Willing Slaves: How the Overwork Culture is Ruling Our Lives. Madeleine Bunting
Чтение книги онлайн.
Читать онлайн книгу Willing Slaves: How the Overwork Culture is Ruling Our Lives - Madeleine Bunting страница 6
At least Tony is paid for his overtime. As a team leader on a car-plant assembly line in the Midlands, Tony often ends up doing a sixty-hour week. He’s well paid for it, he admits, but he’s increasingly resentful of how the company expects him to be totally available. Overtime can be called as late as 2.44 p.m. in the day, so it’s impossible to make any plans to pick up his daughter from school. Nor is there any choice about doing the overtime. Although the contractual hours are only thirty-nine per week, the overtime is compulsory, and the company can ask for as many as four and a half hours’ overtime a day. The company accommodates the usual peaks and troughs of manufacturing by demanding overtime from the slimmed-down workforce. If demand is particularly high, ‘production Saturdays’ can be imposed, when the entire workforce has to work a Saturday shift. Tony had had three production Saturdays in a row in the weeks before our interview.
‘In the last ten days I’ve done twenty-seven hours overtime, with weekend shifts every weekend. I had to sign the waiver on the Working Time Regulations. I had no choice – if I didn’t they would have given me a rubbish job, one of those nobody wants, and I would still have had to do some overtime anyway. Two men did refuse to sign the waiver on the Working Time Regulations and they got moved. I want a better balance. I don’t mind some overtime, but not as much as this. I don’t want the money. I suppose I’m being bullied.’
There was a period when there was no overtime, and Tony says morale was higher, everyone was more chatty and less tired, the quality of the work improved and productivity rose. The men were happier because their families weren’t getting at them. They’ve tried talking to the manager about it – Tony says he’s a nice guy – but he says there is nothing he can do; he’s working long hours too. ‘They just don’t take into account that people have lives. I can’t get to my daughter’s parents’ evenings or school plays because I can’t book the time off. I changed my job from being a lorry driver to have better hours, and now I’m back doing the same hours again.’

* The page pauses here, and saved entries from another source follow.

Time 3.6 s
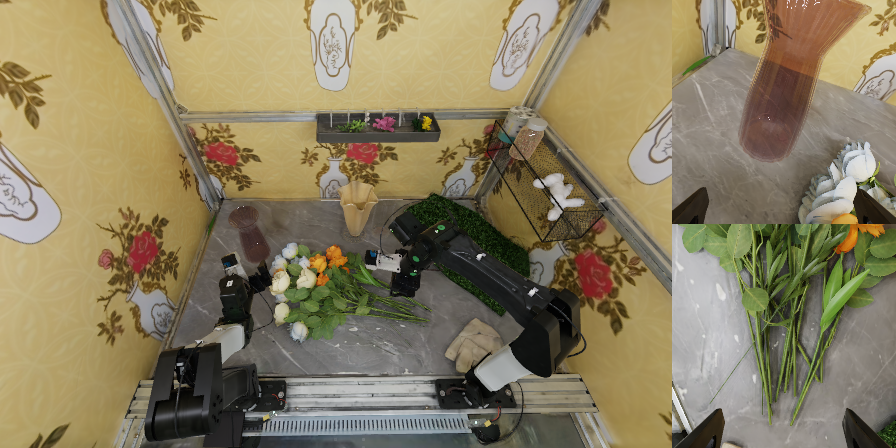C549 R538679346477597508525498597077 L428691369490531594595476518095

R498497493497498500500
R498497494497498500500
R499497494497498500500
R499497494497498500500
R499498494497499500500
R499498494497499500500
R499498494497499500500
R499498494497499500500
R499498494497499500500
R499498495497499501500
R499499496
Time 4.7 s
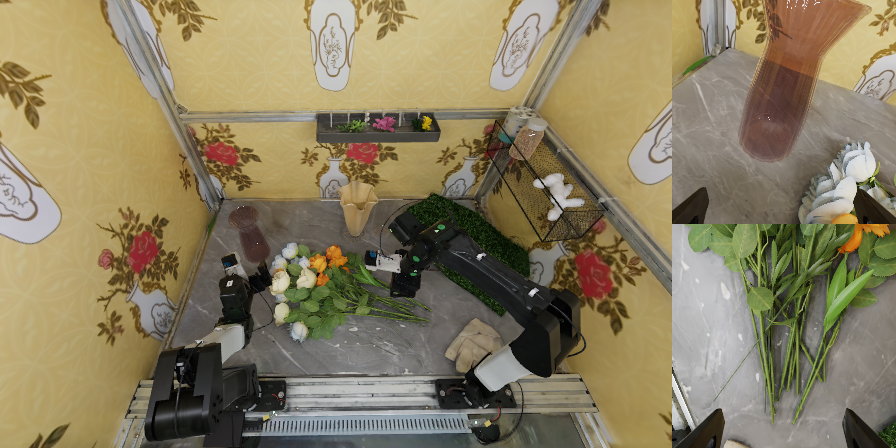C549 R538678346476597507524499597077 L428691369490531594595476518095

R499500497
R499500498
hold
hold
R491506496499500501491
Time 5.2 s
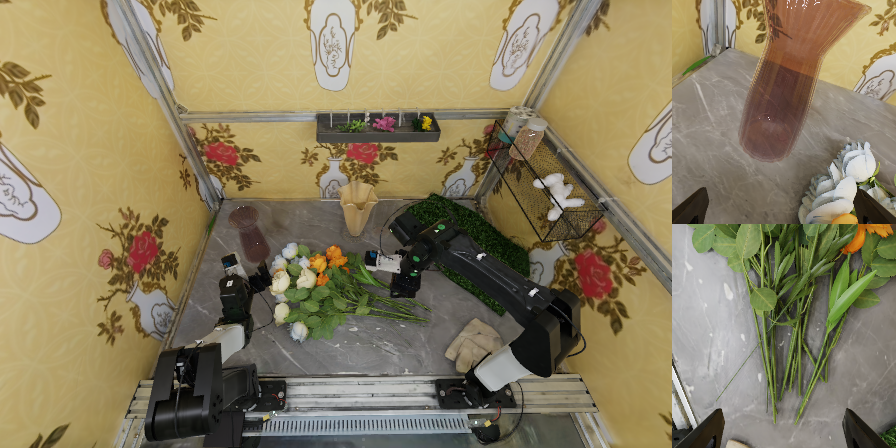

At this point Tony’s wife Linda breaks in. She’s very angry. ‘I’d like to take my daughter into the company so they could explain to us why they’re more important than we are. They say they’re a family firm, but they aren’t. It seems like we come second. If you work at the company, it has to come first. He’s out before seven in the morning and back at about 7.15 in the evening. He has a bath, has his tea and then sits down on the sofa and falls asleep. I can live with that in the week, but not when he gets up at 6 a.m. on Saturday and then spends Sunday sleeping because he’s so tired. It gets to the point that when he’s there, he’s not there because he’s that tired.’
They know of plenty of men at the company whose relationships and marriages have broken up. Tony and Linda can’t arrange to see friends, they can’t arrange to go out as a family. The only thing they all make a point of doing together is the family hobby of kick-boxing on a Sunday evening. ‘I had a day off and I took my daughter to the swimming pool,’ says Tony. ‘I bumped into a mate and we were talking and she interrupts and says, “It’s a rare day off for my dad, so don’t talk to him.”’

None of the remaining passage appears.